Before I go inventing something I want to find out if anyone already has done this.
We have a lot of virtual linux hosts (VMs on an ESX farm). We monitor all of them with Xymon. When there is a widespread problem (as there was this past weekend) the virtualization team would like to have a report on which VMs top the list of, for example, cpu load from Xymon historical data. (Yes there are ESX based tools, but they have not spent the $$ to put them on all of the servers.) I pointed the team manager to the metrics report in Xymon and he was impressed, but doesn't want to have to look at a graph containing plots for a few hundred hosts to find the top 10.
So, I'm looking it writing a script to mine the rrd or history data from the Xymon server to produce the list he wants.

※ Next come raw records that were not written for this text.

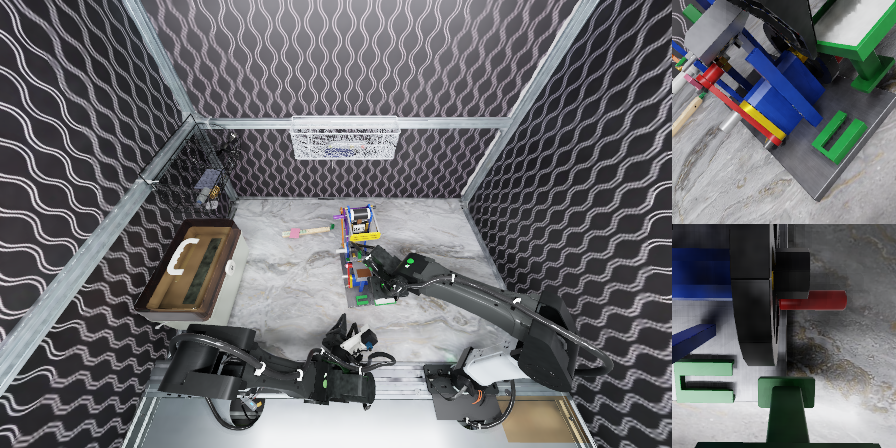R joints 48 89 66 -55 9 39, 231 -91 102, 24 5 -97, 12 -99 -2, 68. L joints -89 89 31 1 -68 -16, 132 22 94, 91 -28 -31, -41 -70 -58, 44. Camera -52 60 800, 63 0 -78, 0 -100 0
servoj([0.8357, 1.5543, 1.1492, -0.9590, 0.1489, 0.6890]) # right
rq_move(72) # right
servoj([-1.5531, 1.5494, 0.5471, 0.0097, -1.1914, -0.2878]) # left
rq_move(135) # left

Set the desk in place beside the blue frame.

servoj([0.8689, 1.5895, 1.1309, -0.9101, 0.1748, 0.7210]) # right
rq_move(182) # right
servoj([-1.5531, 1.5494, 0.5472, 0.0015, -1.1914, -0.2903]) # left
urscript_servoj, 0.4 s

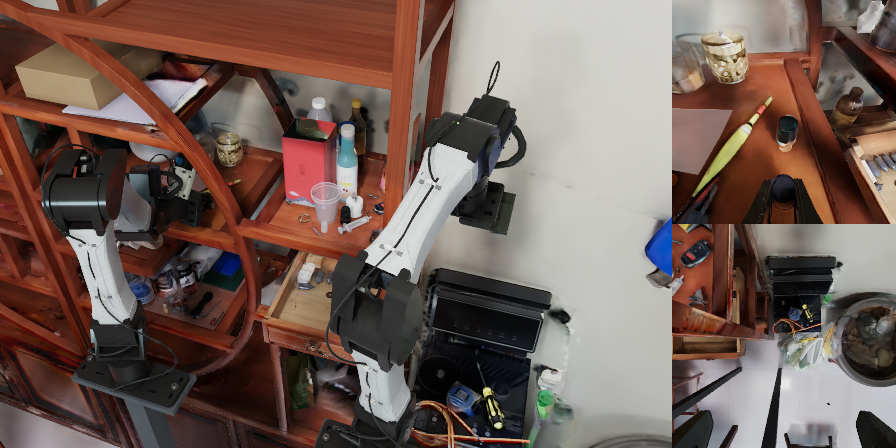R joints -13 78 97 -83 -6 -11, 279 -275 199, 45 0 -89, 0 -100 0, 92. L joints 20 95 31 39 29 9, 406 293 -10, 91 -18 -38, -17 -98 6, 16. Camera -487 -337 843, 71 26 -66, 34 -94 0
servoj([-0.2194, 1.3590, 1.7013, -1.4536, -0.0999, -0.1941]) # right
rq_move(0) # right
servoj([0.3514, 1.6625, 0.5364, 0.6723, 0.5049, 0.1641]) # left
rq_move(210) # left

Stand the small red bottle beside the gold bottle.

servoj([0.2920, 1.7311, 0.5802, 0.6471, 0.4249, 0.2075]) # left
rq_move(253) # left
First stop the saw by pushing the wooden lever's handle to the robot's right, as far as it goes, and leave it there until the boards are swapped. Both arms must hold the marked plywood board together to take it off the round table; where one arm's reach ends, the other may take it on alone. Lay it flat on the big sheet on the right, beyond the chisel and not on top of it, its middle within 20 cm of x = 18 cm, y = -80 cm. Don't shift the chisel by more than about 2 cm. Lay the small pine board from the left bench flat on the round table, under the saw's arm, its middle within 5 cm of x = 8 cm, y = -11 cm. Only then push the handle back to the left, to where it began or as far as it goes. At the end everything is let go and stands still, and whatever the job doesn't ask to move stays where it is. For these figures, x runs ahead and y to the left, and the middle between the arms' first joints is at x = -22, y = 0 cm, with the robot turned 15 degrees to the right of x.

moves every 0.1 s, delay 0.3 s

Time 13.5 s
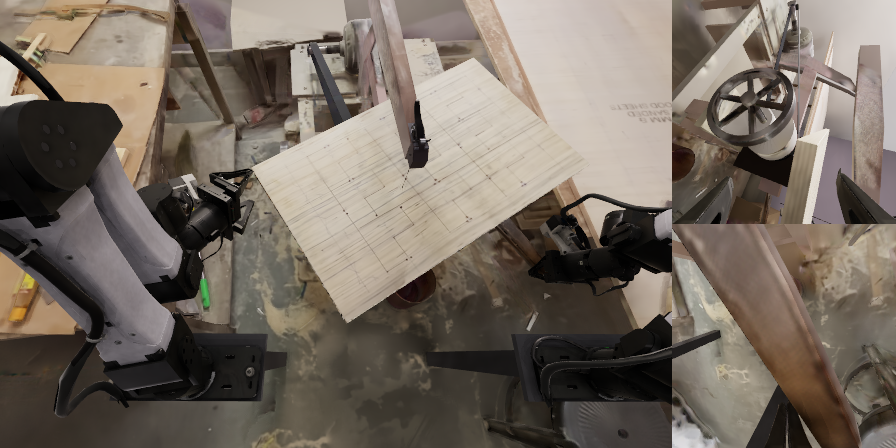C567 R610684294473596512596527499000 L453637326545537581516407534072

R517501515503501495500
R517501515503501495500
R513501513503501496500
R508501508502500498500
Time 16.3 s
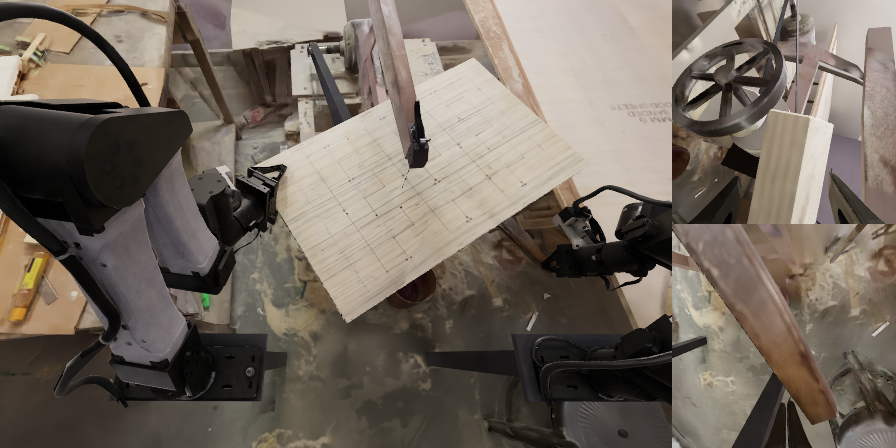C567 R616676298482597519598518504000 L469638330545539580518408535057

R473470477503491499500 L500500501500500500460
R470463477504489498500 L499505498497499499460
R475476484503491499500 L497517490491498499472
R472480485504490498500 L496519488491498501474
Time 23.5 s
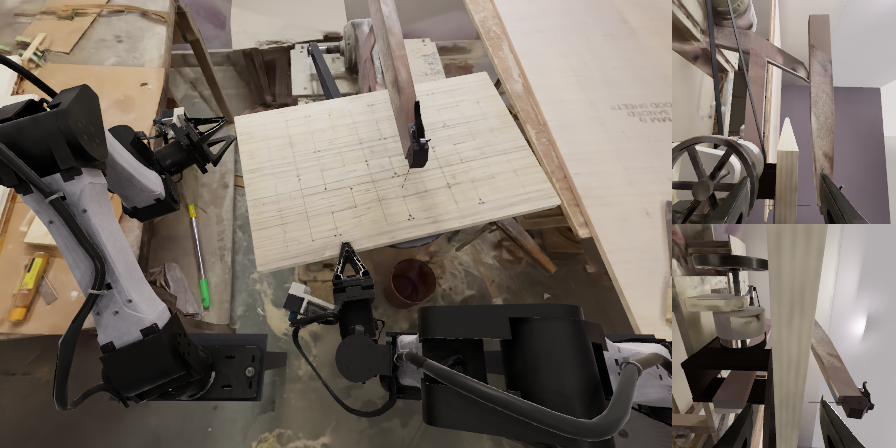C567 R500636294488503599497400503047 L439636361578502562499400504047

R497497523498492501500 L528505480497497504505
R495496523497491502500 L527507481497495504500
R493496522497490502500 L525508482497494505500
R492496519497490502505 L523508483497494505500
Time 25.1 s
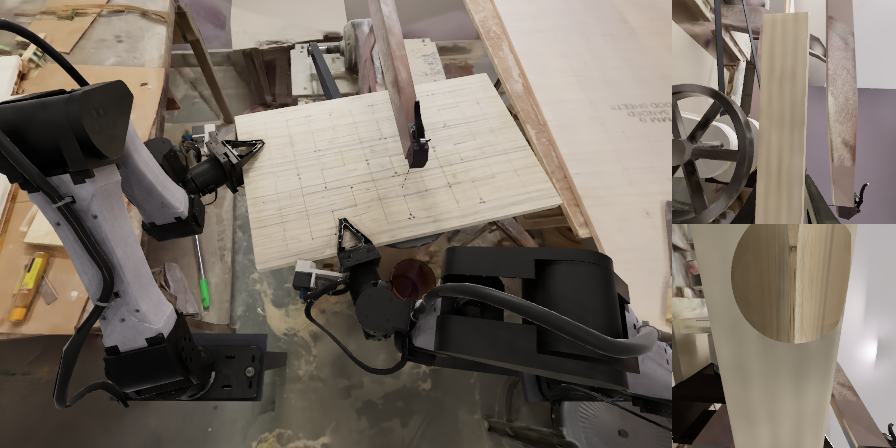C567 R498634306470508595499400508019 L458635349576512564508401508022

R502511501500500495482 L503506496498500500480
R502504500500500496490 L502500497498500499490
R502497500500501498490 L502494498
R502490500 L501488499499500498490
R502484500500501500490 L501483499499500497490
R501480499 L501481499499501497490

He is also interested in the top disk I/O numbers, too, but I'm focusing on load average for now.
He says he just wants an average for each host over the 48 hours of the weekend, which is when we usually see problems.

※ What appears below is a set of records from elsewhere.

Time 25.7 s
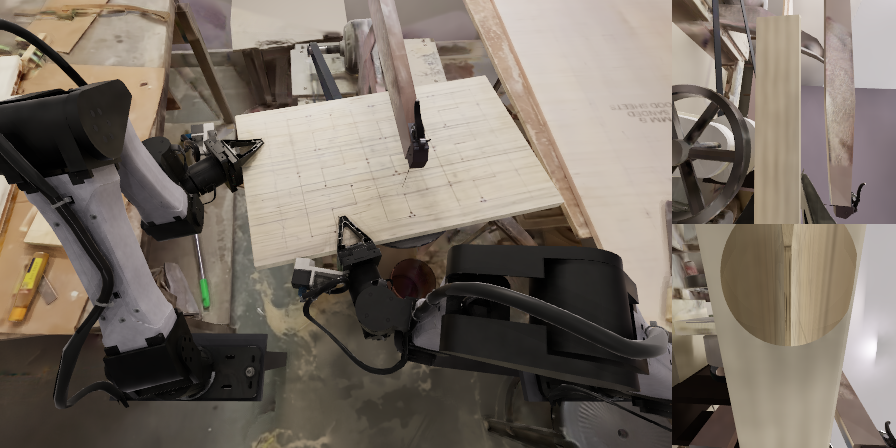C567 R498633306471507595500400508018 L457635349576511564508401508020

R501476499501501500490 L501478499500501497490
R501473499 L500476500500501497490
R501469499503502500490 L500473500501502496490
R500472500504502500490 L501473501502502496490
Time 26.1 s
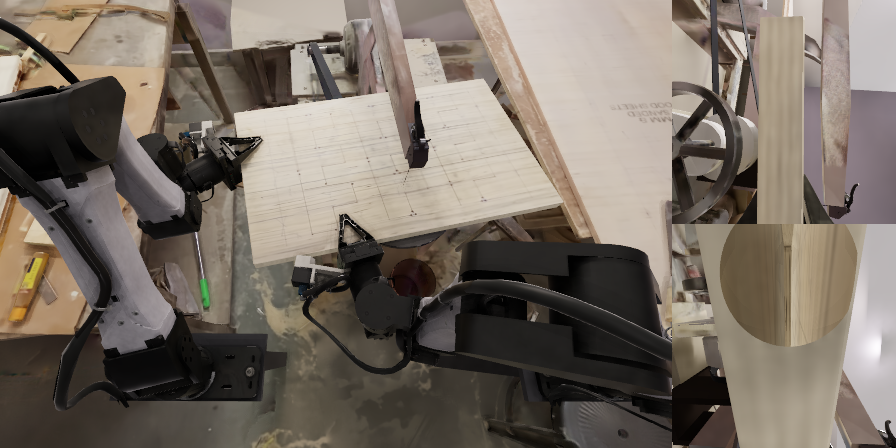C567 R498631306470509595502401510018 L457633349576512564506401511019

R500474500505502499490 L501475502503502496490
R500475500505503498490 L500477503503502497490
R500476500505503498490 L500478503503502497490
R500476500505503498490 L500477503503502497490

Has anyone done this or something like it? I don't see anything in Xymon already built in to get close so I was looking at rrdtool fetch. However, this is cumbersome and, frankly I'm not understanding the data I'm getting back (for example 1.22749483e+03 seems to be 12.27... when I compare it to the graphs, so the e+03 seems to really mean *10^1, right?)
But I ramble. Thanks for any help.
Steve Holmes Purdue